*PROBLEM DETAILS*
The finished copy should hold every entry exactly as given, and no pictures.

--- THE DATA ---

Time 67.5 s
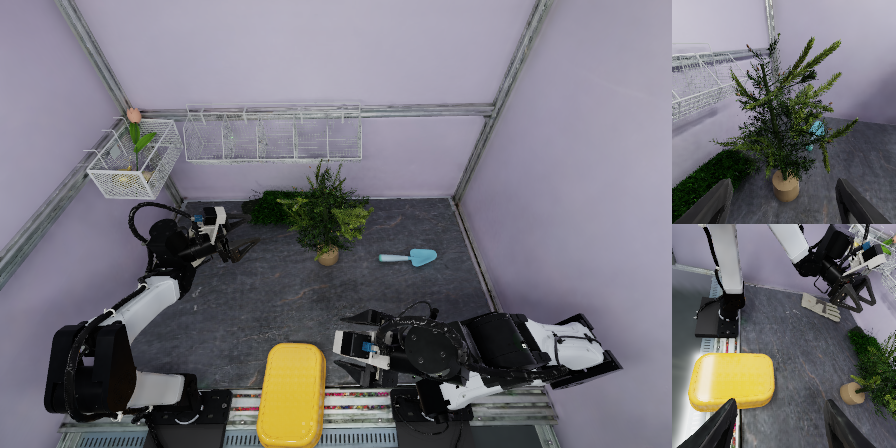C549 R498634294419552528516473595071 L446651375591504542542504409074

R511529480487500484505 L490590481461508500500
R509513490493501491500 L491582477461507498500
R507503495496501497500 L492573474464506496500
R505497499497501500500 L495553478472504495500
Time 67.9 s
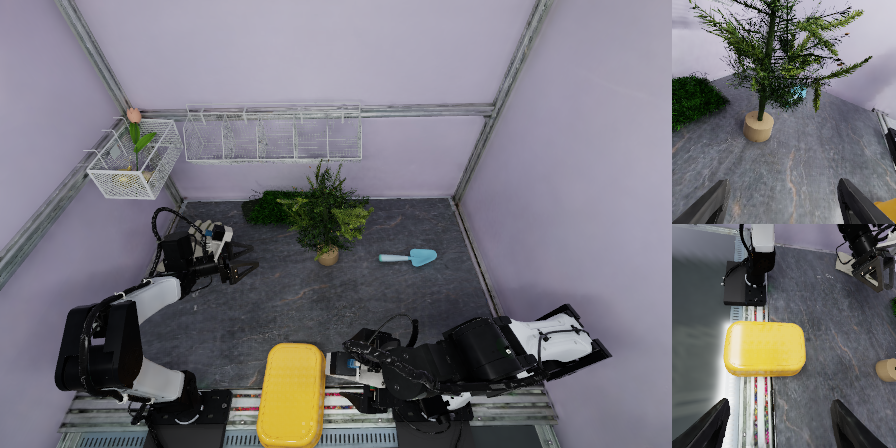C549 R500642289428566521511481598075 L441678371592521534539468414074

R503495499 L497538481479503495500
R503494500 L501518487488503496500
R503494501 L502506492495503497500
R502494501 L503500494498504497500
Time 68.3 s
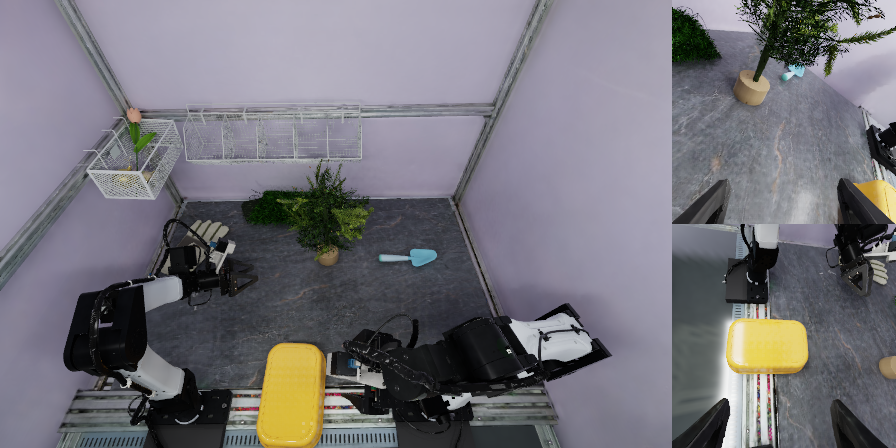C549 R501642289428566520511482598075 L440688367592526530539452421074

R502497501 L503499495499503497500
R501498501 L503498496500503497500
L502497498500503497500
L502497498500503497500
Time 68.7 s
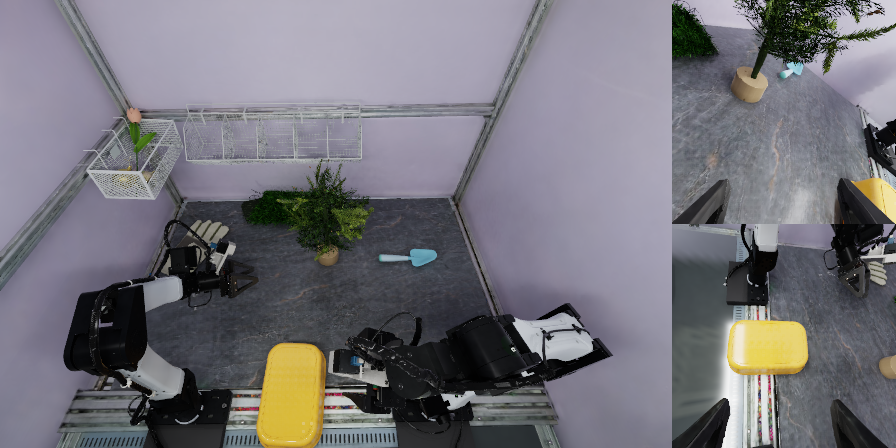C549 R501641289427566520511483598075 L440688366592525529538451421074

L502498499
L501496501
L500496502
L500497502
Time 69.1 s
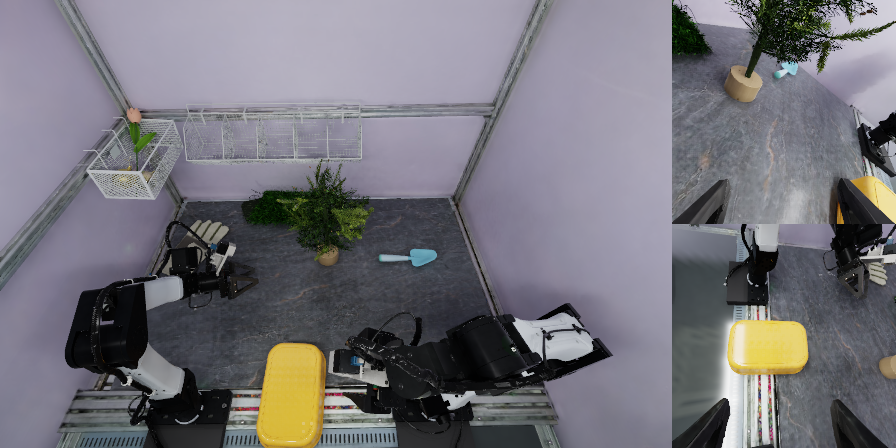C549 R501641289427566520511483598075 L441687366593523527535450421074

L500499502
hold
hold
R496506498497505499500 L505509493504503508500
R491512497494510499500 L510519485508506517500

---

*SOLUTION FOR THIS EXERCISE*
Time 67.5 s
C549 R498634294419552528516473595071 L446651375591504542542504409074

R511529480487500484505 L490590481461508500500
R509513490493501491500 L491582477461507498500
R507503495496501497500 L492573474464506496500
R505497499497501500500 L495553478472504495500
Time 67.9 s
C549 R500642289428566521511481598075 L441678371592521534539468414074

R503495499 L497538481479503495500
R503494500 L501518487488503496500
R503494501 L502506492495503497500
R502494501 L503500494498504497500
Time 68.3 s
C549 R501642289428566520511482598075 L440688367592526530539452421074

R502497501 L503499495499503497500
R501498501 L503498496500503497500
L502497498500503497500
L502497498500503497500
Time 68.7 s
C549 R501641289427566520511483598075 L440688366592525529538451421074

L502498499
L501496501
L500496502
L500497502
Time 69.1 s
C549 R501641289427566520511483598075 L441687366593523527535450421074

L500499502
hold
hold
R496506498497505499500 L505509493504503508500
R491512497494510499500 L510519485508506517500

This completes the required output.